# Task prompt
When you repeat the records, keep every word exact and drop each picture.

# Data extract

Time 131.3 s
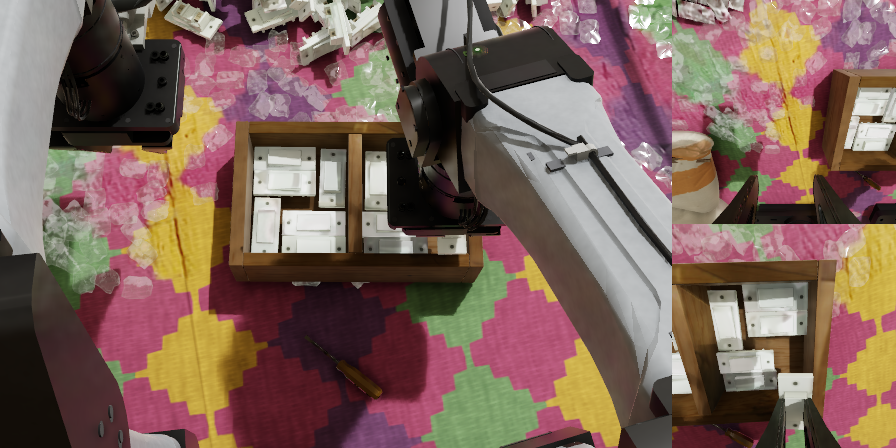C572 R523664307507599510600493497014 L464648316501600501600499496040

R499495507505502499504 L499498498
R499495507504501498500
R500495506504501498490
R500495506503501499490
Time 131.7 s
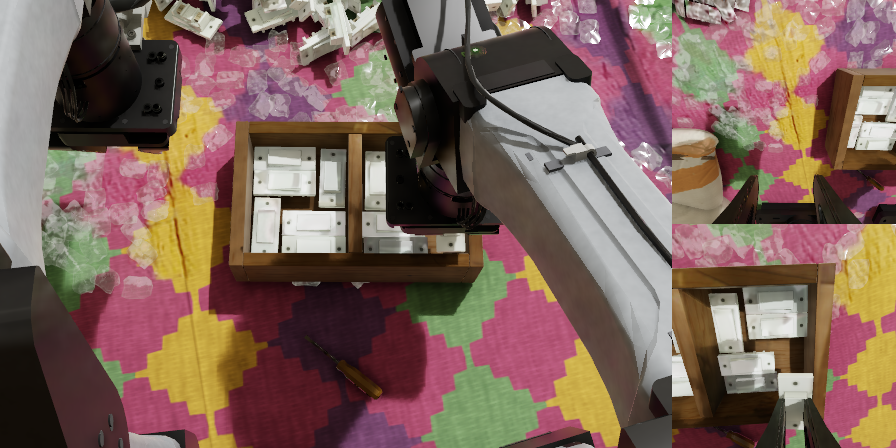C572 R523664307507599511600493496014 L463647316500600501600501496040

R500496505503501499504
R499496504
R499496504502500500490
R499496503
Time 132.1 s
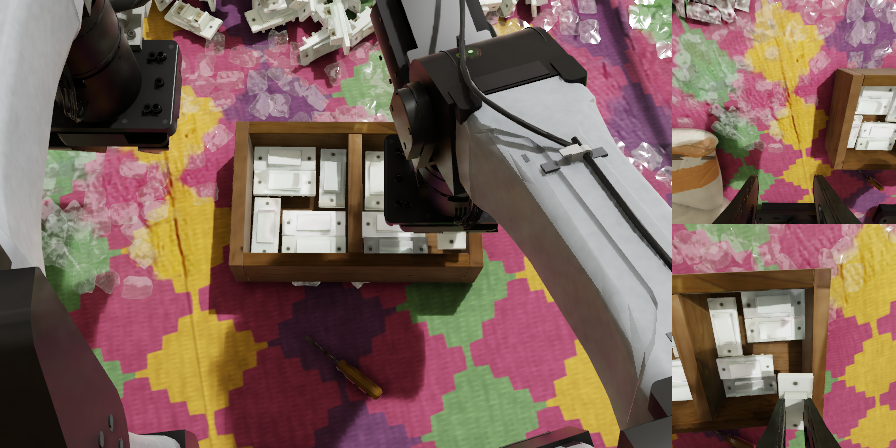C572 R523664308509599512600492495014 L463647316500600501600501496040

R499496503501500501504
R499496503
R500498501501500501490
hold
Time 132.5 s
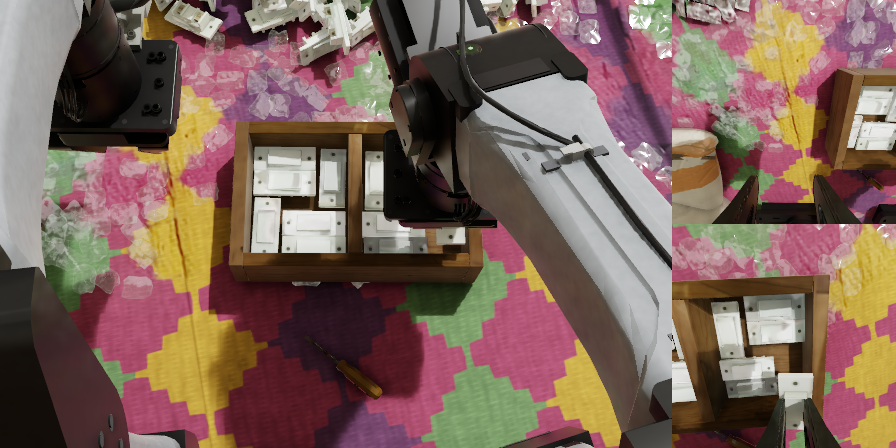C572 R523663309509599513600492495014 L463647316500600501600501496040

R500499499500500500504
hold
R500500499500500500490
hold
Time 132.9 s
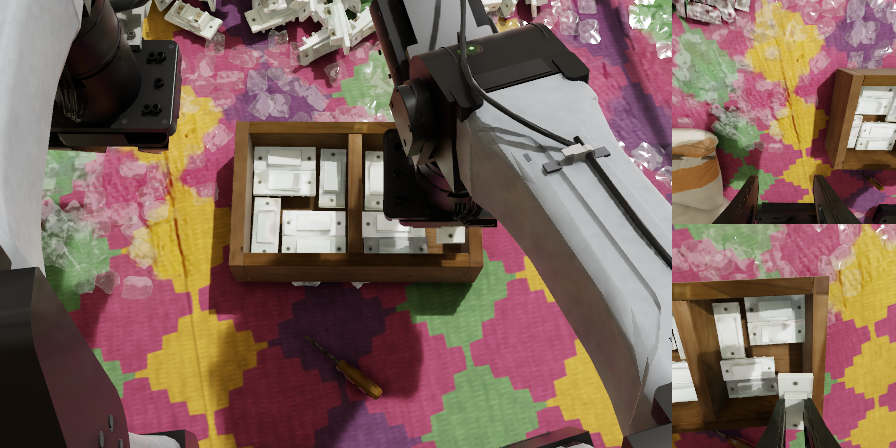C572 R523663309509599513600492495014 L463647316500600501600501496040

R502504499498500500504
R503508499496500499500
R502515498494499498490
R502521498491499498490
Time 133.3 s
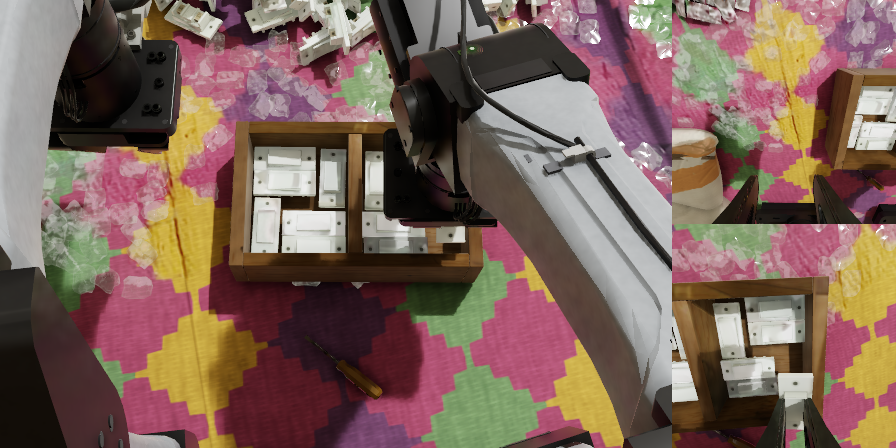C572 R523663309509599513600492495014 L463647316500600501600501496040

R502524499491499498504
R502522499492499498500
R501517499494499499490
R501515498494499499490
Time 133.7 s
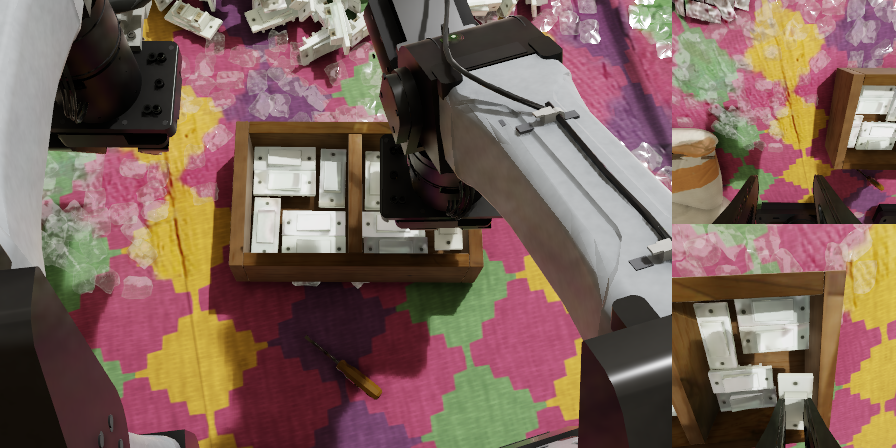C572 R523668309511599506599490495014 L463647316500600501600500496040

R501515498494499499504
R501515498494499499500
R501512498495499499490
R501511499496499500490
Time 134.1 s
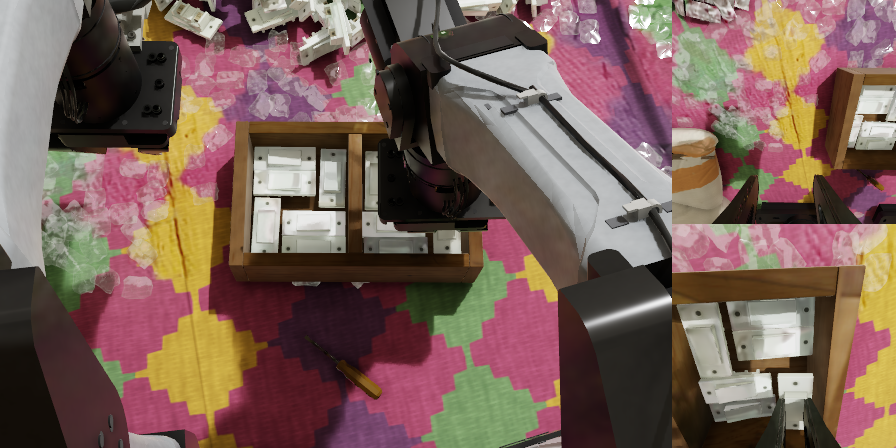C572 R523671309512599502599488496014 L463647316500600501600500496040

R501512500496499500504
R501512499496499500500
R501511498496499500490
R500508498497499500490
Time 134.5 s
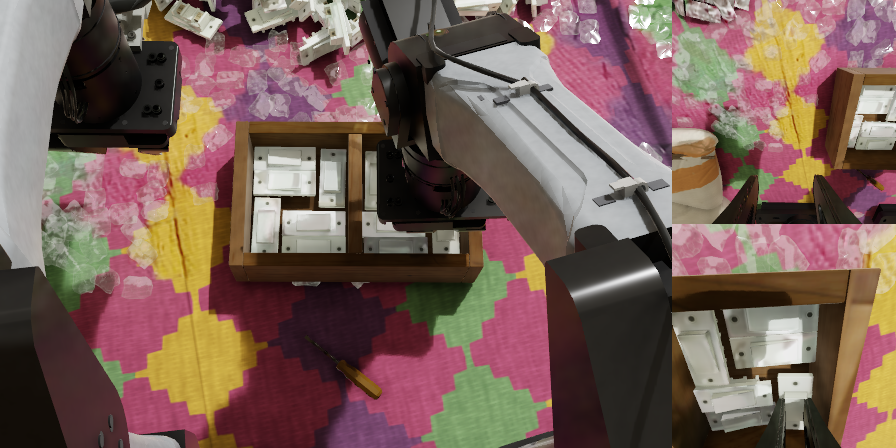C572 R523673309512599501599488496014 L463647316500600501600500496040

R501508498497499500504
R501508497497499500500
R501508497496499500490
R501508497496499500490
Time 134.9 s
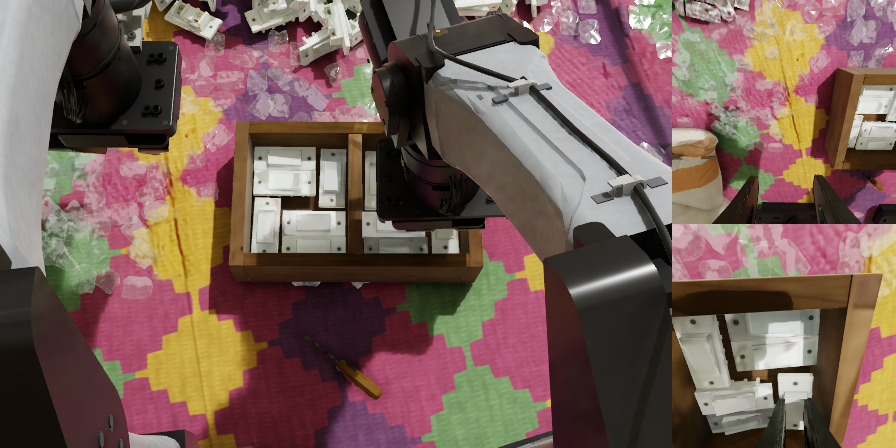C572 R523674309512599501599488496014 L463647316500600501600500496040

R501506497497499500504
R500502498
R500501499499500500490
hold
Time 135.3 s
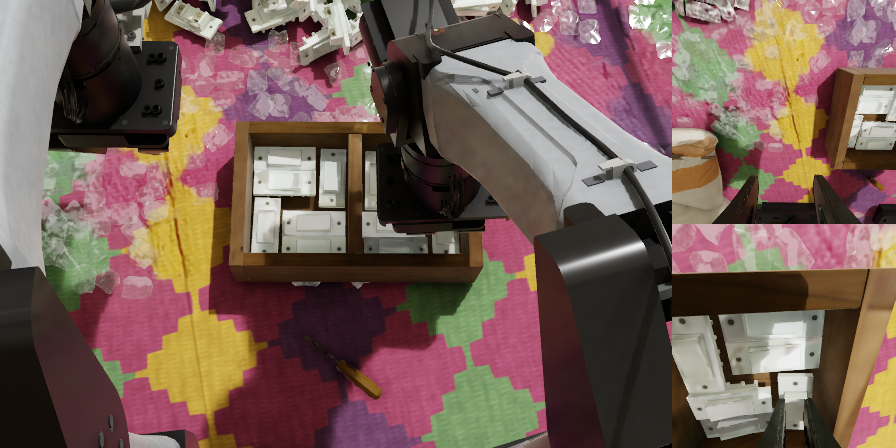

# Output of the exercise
Time 131.3 s
C572 R523664307507599510600493497014 L464648316501600501600499496040

R499495507505502499504 L499498498
R499495507504501498500
R500495506504501498490
R500495506503501499490
Time 131.7 s
C572 R523664307507599511600493496014 L463647316500600501600501496040

R500496505503501499504
R499496504
R499496504502500500490
R499496503
Time 132.1 s
C572 R523664308509599512600492495014 L463647316500600501600501496040

R499496503501500501504
R499496503
R500498501501500501490
hold
Time 132.5 s
C572 R523663309509599513600492495014 L463647316500600501600501496040

R500499499500500500504
hold
R500500499500500500490
hold
Time 132.9 s
C572 R523663309509599513600492495014 L463647316500600501600501496040

R502504499498500500504
R503508499496500499500
R502515498494499498490
R502521498491499498490
Time 133.3 s
C572 R523663309509599513600492495014 L463647316500600501600501496040

R502524499491499498504
R502522499492499498500
R501517499494499499490
R501515498494499499490
Time 133.7 s
C572 R523668309511599506599490495014 L463647316500600501600500496040

R501515498494499499504
R501515498494499499500
R501512498495499499490
R501511499496499500490
Time 134.1 s
C572 R523671309512599502599488496014 L463647316500600501600500496040

R501512500496499500504
R501512499496499500500
R501511498496499500490
R500508498497499500490
Time 134.5 s
C572 R523673309512599501599488496014 L463647316500600501600500496040

R501508498497499500504
R501508497497499500500
R501508497496499500490
R501508497496499500490
Time 134.9 s
C572 R523674309512599501599488496014 L463647316500600501600500496040

R501506497497499500504
R500502498
R500501499499500500490
hold
Time 135.3 s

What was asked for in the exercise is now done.